Кто может измерить бескрайность Инкарцерона?
Его залы и виадуки, его пропасти?
Только человек, познавший свободу,
Понимает, что он в тюрьме.
Песни Сапфика
Финн лежал ничком, прикованный к плитам транзитной магистрали. Его широко раскинутые руки были так сильно придавлены тяжестью оков, что он едва мог оторвать запястья от земли. Лодыжки опутала скользкая металлическая цепь, пропущенная через закрепленное в мостовой кольцо. Он не мог даже вдохнуть полной грудью – только лежать, чувствуя щекой холод камня. Цивилы появятся рано или поздно.
Он почувствовал их приближение раньше, чем услышал: дрожь земли, сперва едва ощутимая, нарастала, пока не передалась и ему, заставляя вибрировать каждым нервом. Затем донесся гвалт голосов в темноте, грохот движущихся повозок, медленный глухой лязг колесных ободьев. С усилием повернув голову, он откинул с глаз грязные космы и отметил, что прикован точно поперек дороги – колеи словно пронзали его тело.
Пот стекал по лбу. Рукой в перчатке Финн ухватился за стылые цепи, подтянулся и сделал вдох. В едком воздухе стоял запах машинного масла.
Звать на помощь пока рано. Они слишком далеко и ничего не услышат сквозь этот грохот, пока не пересекут огромный зал. Надо не пропустить момент. Чуть опоздаешь – и повозки уже не остановить, они его просто раздавят. В отчаянии Финн старался не думать о том, что возможен и еще один вариант: они увидят и услышат его, но им будет все равно.
Огни.
Маленькие огоньки ручных фонариков. Он принялся сосредоточенно считать: девять, одиннадцать, двенадцать; затем начал снова, чтобы добраться до того спасительного числа, которое поможет избавиться от тошноты, подкатывающей к горлу.
Уткнувшись носом в разодранный рукав – стало чуть удобнее, – Финн подумал о Кейро, его ухмылке, издевательском тычке напоследок, прежде чем тот проверил надежность замков и ушел в темноту. «Кейро», – с горечью прошептал он.
Гигантский зал и невидимые галереи поглотили шепот. В пропахшем металлом воздухе висел густой туман. Повозки лязгали и громыхали.
Теперь он уже мог разглядеть бредущих людей. Они появлялись из холодного мрака, укутанные с ног до головы настолько, что трудно было разобрать, дети это или согбенные старухи. Наверное, дети: если у цивилов и остались старики, они ехали бы на повозках вместе с добром. Рваный черно-белый флаг был прицеплен к переднему возу. Финн смог рассмотреть рисунок на гербе: птица с серебряной молнией в клюве.
– Стойте! – закричал он. – Эй! Сюда!
Грохот механизмов сотрясал пол так, что ныли кости. Финн напрягся, когда тяжелые, мощные повозки оказались почти рядом; смрад множества немытых тел ударил в нос, скрежет и бряцание поклажи оглушали. Он замер, борясь со страхом, неустанно проверяя себя на прочность, не дыша, не позволяя себе сломаться.
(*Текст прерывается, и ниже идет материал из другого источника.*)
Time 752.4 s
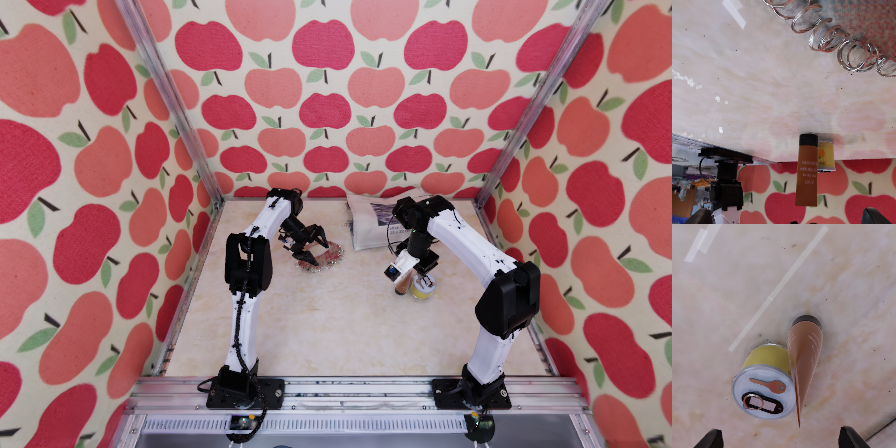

Потому что он Финн Видящий Звезды, и он справится. И все же, словно из ниоткуда, на него обрушился панический ужас. Финн приподнялся и заорал:
– Слышите меня?! Стойте! Стойте!
Они приближались.
Грохот сделался нестерпимым. Теперь уже Финн выл и бился в попытке разорвать цепи, потому что инерция груженых повозок неумолима. А значит, его раздавят, сомнут, он умрет в медленных, невыносимых муках.
И тут он вспомнил о фонарике.
Пусть крохотный, но все же фонарик у Финна был. Кейро позаботился об этом. Подтянувшись на цепи, Финн вывернулся и сунул руку под одежду. Кисть свело судорогой. Холодный цилиндр выскальзывал из пальцев.